Both of the conventional routes up Cathedral Rock begin in Sabino Canyon. To take the Esperero trail, park at Sabino’s Visitor center and either start walking up the Sabino Canyon road or take one of the paths (there’s a very good one on the right/east side of the road) up the canyon. After .6 of a mile, the Esperero trail heads north, while the Sabino Canyon road continues up the canyon to the northeast.
The approach to Cathedral Peak is long and through varied terrain. There’s also a bit of elevation loss on your way up, as you drop into various washes and canyons on the way. Like most of the Catalina trails, the Esperero is easy to follow at first and becomes faint and harder to stay on as you get higher up and fewer people use the trail. For the first couple of miles you’ll mostly be hiking through low desert – and in and out of washes, including the mouth of Esperero Canyon itself. You then climb steeply up out of the canyon onto a ridge – this section’s locally known as “cardiac gap.” It’s actually not that bad – or, at least, there’s much steeper stuff to come.
Once you reach the ridge the trail contours around the east side of the canyon, and finally drops back down into it. This next section is more level and follows the canyon bottom, crossing the wash numerous times. It’s easy to lose the trail in the canyon bottom – watch for cairns. After a while the trail rises out of the canyon once again and switchbacks up onto a ridge. The intersection with the Cathedral Rock “trail” is close by – it goes to the right (east). The Cathedral Rock trail contours around the mountain to a saddle ESE of the peak, if you can stay on it – in places it’s little more than a route marked by cairns. From the saddle an equally indistinct route, also sporadically marked, moves up toward the summit. Some scrambling and bushwhacking will probably be involved, although fire damage has thinned the forest considerably. You’ll soon find yourself in the maze of rock towers that constitutes the summit plateau. The highest tower is one of the furthest to the north and west on the peak, although it may not be immediately apparent which one IS actually the highest until you’ve climbed one or two.

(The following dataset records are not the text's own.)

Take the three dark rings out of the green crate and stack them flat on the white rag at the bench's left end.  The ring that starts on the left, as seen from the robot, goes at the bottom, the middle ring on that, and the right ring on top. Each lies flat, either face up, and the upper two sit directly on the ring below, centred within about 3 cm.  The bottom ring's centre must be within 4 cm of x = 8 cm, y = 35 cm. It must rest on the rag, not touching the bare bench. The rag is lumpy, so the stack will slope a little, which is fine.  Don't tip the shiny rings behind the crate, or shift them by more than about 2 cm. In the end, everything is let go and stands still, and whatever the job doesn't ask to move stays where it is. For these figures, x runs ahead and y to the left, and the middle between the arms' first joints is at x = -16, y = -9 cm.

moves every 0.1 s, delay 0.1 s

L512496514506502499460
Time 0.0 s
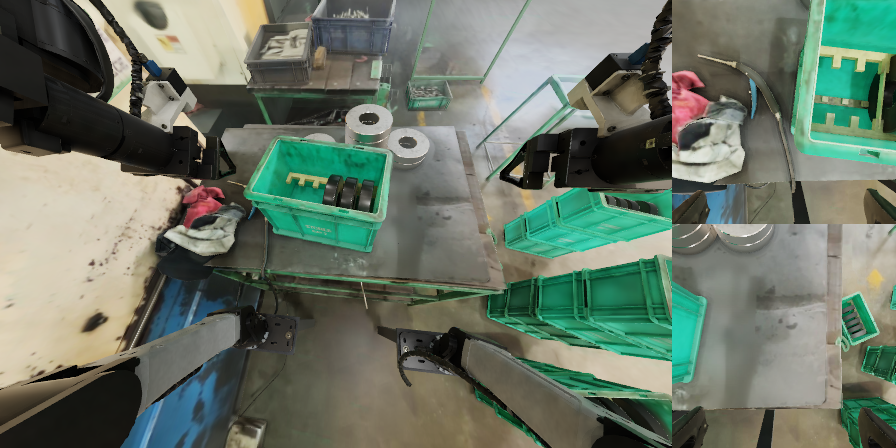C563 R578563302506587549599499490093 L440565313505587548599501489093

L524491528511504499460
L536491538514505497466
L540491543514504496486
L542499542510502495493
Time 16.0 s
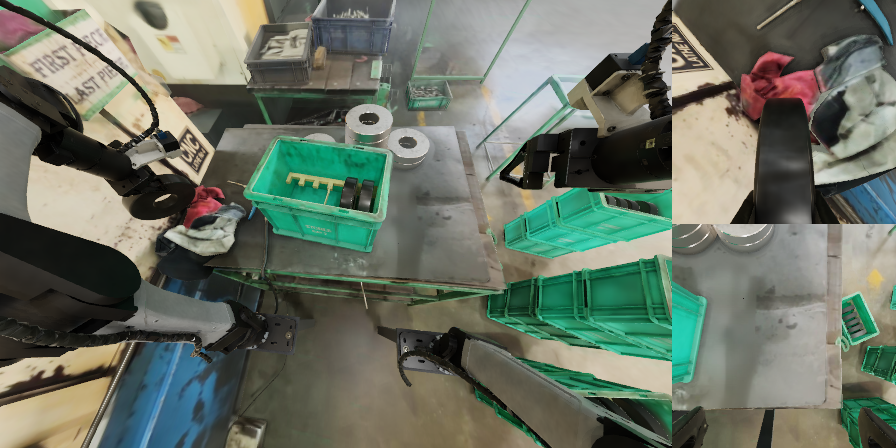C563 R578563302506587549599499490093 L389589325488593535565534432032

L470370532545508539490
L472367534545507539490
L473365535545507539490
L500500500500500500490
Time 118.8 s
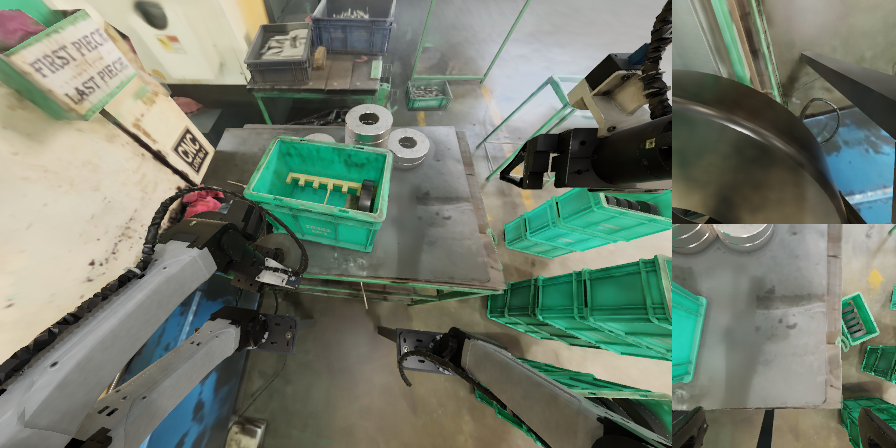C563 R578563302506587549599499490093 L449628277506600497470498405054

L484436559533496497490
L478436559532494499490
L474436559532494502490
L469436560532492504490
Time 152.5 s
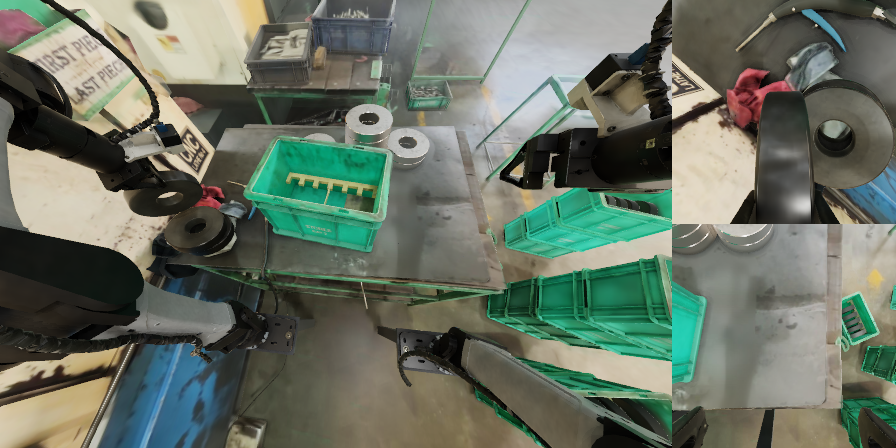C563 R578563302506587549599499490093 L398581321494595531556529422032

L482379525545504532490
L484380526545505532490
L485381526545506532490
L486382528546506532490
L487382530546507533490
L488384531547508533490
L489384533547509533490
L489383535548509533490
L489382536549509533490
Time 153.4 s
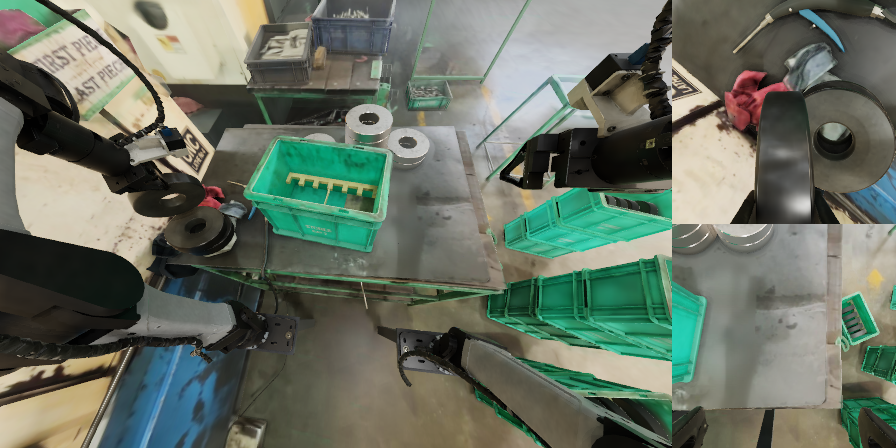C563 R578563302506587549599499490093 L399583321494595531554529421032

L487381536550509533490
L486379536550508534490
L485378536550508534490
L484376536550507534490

Once you locate the highest tower, the easiest way up it is to circle around to the west side and find a crack slanting up. The crack’s mostly 3rd or 4th class, although there’s one 5th class friction move about twenty feet up. When I was last on the peak (December 2005) some kindly soul had left part of a climbing rope anchored to a tree above the crack. At this point the rope was fairly new, so it would have been possible to just batman up the rope on the way in, or to use the rope to aid descent. However unless someone’s planning on replacing the rope every year, I wouldn’t count on there always being one there OR it always being in good shape. Bring your own gear or solo it.
*** Update, May 2008: Last month I heard from SP member RedTreachery that the rope is now gone.
To hike to within fifty feet of the summit you don't need any more than typical hiking gear. For the last fifty feet you may want rock shoes or even a rope and light rack, depending on your skill and comfort level.